Surprise resignation follows release of four Afghans last week, resettlement of six others to Uruguay

The State Department envoy responsible for negotiating prisoner transfers from the U.S. military prison at Guantánamo Bay, Cuba, is resigning, officials said on Monday, even as President Barack Obama promises a stepped-up push to close the facility.

The surprise announcement of Clifford Sloan’s departure followed a flurry of detainee repatriations and resettlements. Sloan assumed the post in July 2013, and the State Department said he was stepping down and returning to his Washington law practice.

Sloan forged agreements that led to the repatriation of four Afghans last weekend and the resettlement of six prisoners in Uruguay in mid-December, but both deals faced delays at the Pentagon, which must give final approval.

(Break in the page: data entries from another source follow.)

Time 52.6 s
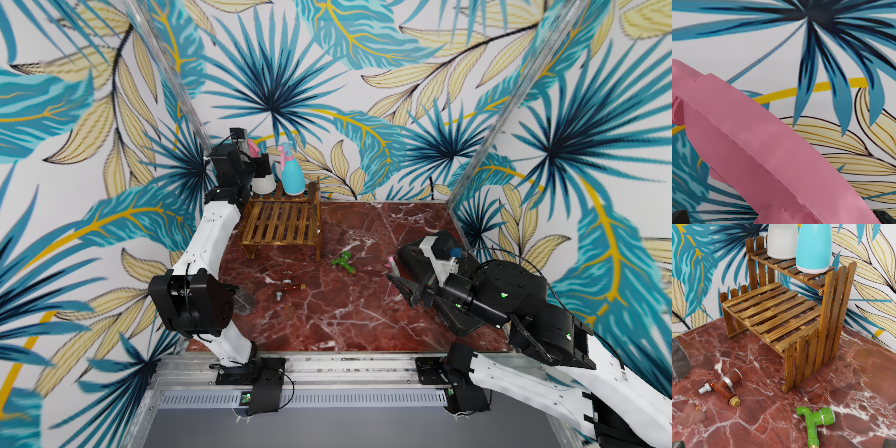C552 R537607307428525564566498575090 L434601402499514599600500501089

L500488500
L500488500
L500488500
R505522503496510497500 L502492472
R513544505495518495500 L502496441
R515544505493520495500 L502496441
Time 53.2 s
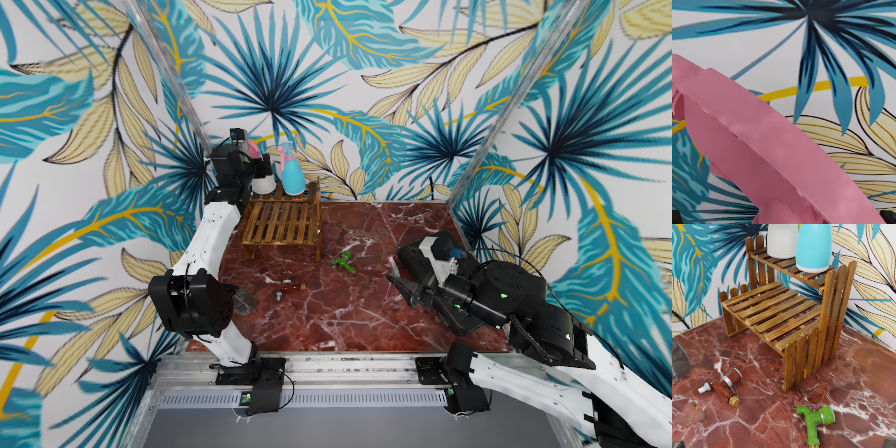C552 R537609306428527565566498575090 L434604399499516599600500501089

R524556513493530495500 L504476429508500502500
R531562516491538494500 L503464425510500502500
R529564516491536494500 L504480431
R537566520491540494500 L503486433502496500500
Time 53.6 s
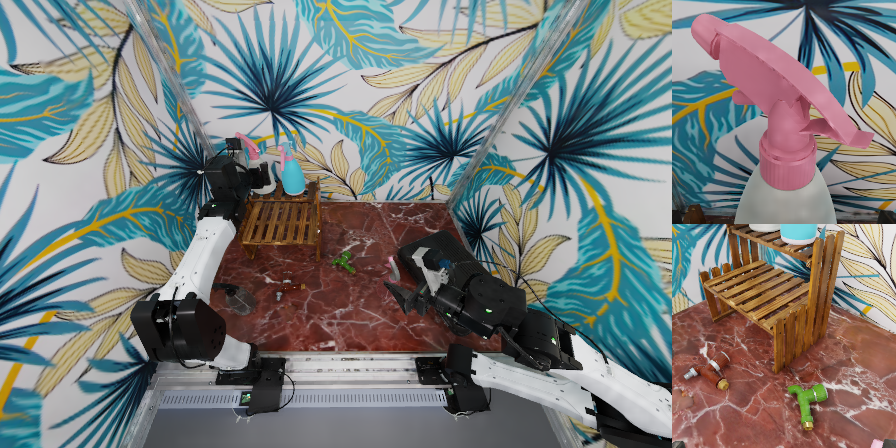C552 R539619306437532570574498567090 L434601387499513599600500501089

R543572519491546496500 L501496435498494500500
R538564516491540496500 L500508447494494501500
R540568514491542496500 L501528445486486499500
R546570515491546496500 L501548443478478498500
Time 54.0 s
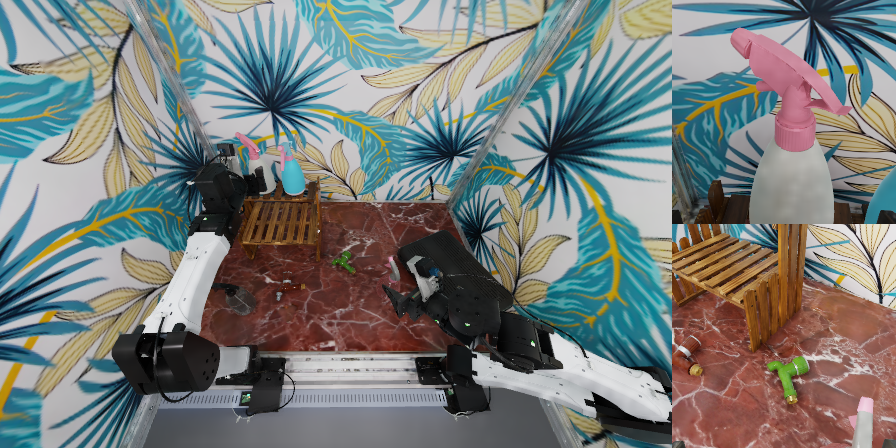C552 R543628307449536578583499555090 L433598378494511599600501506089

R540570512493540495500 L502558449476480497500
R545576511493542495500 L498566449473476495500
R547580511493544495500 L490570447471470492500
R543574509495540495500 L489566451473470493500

His resignation follows the release of a damning report by the Senate Select Committee on Intelligence on the CIA’s torture program. The report found that CIA practices around the world were flawed, brutal and ineffective and that the agency used Guantánamo as a "black site," where it hid prisoners from Congress and public view.

Guantánamo was opened by Obama's predecessor, George W. Bush, after the Sept. 11, 2001, attacks on the United States, to house individuals suspected of involvement with terrorism who were rounded up overseas. Most of the detainees have been held for a decade or more without being charged or tried.

Many of the inmates at Guantánamo, as well as in Abu Ghraib, the notorious prison run by the U.S. in Iraq, were probably innocent and had been taken into custody "without regard for whether they were truly enemy combatants, or in fact whether many of them were enemies at all," a former State Department official revealed in 2010.

Sixty-four prisoners at Guantánamo — including Shaker Aamer, a British citizen who was cleared for release more than seven years ago — have been cleared by an interagency review. But those working for their release have had difficulty identifying other countries that will accept them.

The number of detainees is down to 132, and several more are expected to be transferred out of Guantánamo by year-end. Sloan’s resignation, which takes effect Dec. 31, is not likely to affect transfers already in the pipeline. It is not clear whether his departure will affect future transfers.

“I’m going to be doing everything I can to close it,” Obama told CNN in an interview broadcast on Sunday, renewing a pledge he made when he took office nearly six years ago to shut the internationally condemned prison.

Keeping the prison open “continues to inspire jihadists” around the world and is “wildly expensive,” Obama said. But he faces significant obstacles, including a ban imposed by Congress on the transfer of prisoners to the U.S. mainland.

Differences over the pace of transfers, a senior U.S. official said, added to friction between outgoing Defense Secretary Chuck Hagel and Obama's inner circle, culminating in the defense secretary's resignation last month. 

Like Hagel, his replacement Ashton Carter is widely viewed as being more conservative than Obama on the pace of releasing prisoners from Guantánamo. Obama has not decided on a replacement for Sloan.